Postdischarge Problems Identified by Nurse Advice Line Calls Following Hospital Discharge

Meeting: Hospital Medicine 2012, April 1-4, San Diego, Calif.

Abstract number: 97560


Approximately 20% of patients are either readmitted or have additional visits to emergency rooms or urgent care clinics within 30 days of hospital discharge. Patients discharged from our urban, academic safety net hospital are given the phone number for a Nurse Advice Line and are instructed to call, if they have questions or experience problems following discharge. The objective of this study is to examine the calls received by this advice line to see, if they might suggest modifications in our discharge process.

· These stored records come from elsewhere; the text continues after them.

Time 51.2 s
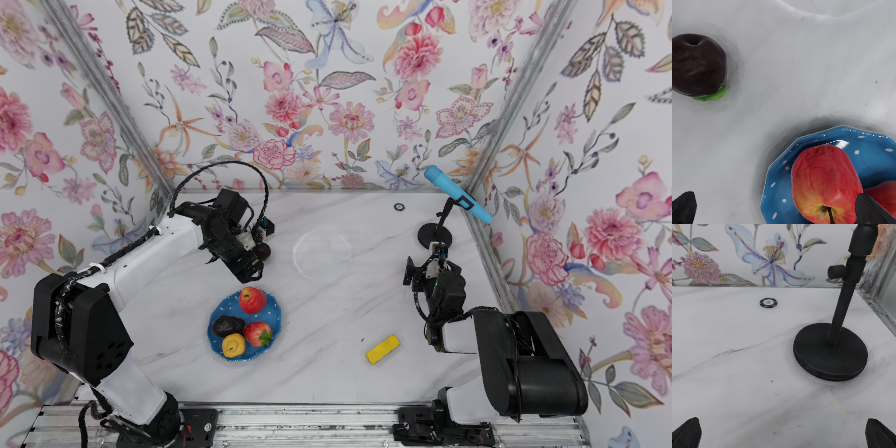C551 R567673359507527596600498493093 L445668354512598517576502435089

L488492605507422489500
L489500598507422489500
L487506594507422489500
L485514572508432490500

All calls from discharged patients received over a 2–month period were examined with the exception of those from patients <18 years of age, those known to be pregnant and those without a medical record number in our database. We recorded the demographics of the callers, timing of the call relative to discharge and whether the problem was followed by a readmission or a visit to the emergency department or urgent care clinic. The problems identified were classified using the following taxonomy: deterioration in medical condition, postoperative problem, knowledge deficit, or unknown.

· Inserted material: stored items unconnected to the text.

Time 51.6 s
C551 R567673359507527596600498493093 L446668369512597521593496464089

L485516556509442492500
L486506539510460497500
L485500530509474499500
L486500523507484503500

From September 14 to November 8, 2011, 93 patients met inclusion criteria (Table), 2% of all patients discharged during this same period. Over 80% of calls were from patients who had surgical procedures. The most common reasons for calling were postoperative problems (55%, such as uncontrolled pain or wound problems) and knowledge deficits (14%, especially related to wound care instructions). The median time from discharge to call was 3 days (95% CI 2–5) but ∼15% of patients called on the same day they were discharged. Forty–three percent of patients had either an emergency room or urgent care encounter or were readmitted to the hospital within 30 days.


Although only a small minority of patients discharged from our hospital utilized the Nurse Advice Line, the problems identified, together with the high readmission rate in this subgroup, suggest several areas in which our predischarge processes can be improved.

Table 1Patient Calls to Nurse Line (N= 93)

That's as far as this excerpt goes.